Riehl’s expectations have been buoyed by an article in the January 21 issue of Electronics magazine. The article predicted that by 1975 there will be a $50 million dollar a year business in electronic watches depending on whether volume production of the individual parts is picked up.


Riehl says the pick-up is already underway, with integrated circuits being produced at a faster, less expensive rate by RCA and other electronic gadgets. The circuits themselves are the most expensive part of the operation, Riehl said.


They come in at the middle of lightening-quick timing mechanism. The operation begins under the watch’s opaque glass window, where the solar cells are housed. Energy rescued from the sun's light (Riehl said a few minutes in the light will provide enough energy to help keep the watch running for a week) goes into batteries which store it and release it in regular amounts with the aid of a voltage regulator. The actual time keeping is done by an oscillator, with frequency controlled by either a quartz crystal or a tuning form (the quartz crystal version will lose only two minutes a year).

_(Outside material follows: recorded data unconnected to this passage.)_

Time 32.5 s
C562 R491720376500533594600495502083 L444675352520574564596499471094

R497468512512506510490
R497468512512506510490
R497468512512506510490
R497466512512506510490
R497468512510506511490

Inspiration for the watch came to Riehl in 1959, when he saw for the first time the use of integrated circuits by the military. Since then it has been a long financial climb before he was in a position to produce.


A native of Utica, N.Y., Riehl has been making far-out electronic devices since before he was 16, when he startled his hometown with a football scoreboard composed of junk.
He moved to Cleveland in 1960, joining in business with an electronically minded relative who owned a TV and radio repair shop. While there, Riehl invented a wide-space, dual channel two-way radio, the patent for which he sold to Dare, Inc., Troy.


When Dare needed assistance in repairing and modifying the radio, Riehl was offered a job. So Riehl moved to Troy in 1962, remaining with Dare until 1968.


A parti-time electronic business later blossomed into what is now Riehl Electronics Corporation (with 31 percent opened to public ownership) was begun in 1964. Products of the period since then have included the Spitfire transistor ignition system, a liquor inventory scale and Magnetach, an electronic tachometer and dwell meter.


A brief stint with Hobart Manufacturing resulted in the present production of a digital computing scale for delicatessens. But these inventions merely served to provide capital for production of the wristwatch. And it is the latest invention that will make Riehl and his partner Gerd Klingler rich, they hope. “I’ve always had the desire to make a lot of money, “Riehl said.


His ultimate dream is to have a production of the watch and whatever comes after it taken over by trusted subordinates, leaving Riehl full time for designing. What will emerge then is anybody’s guess.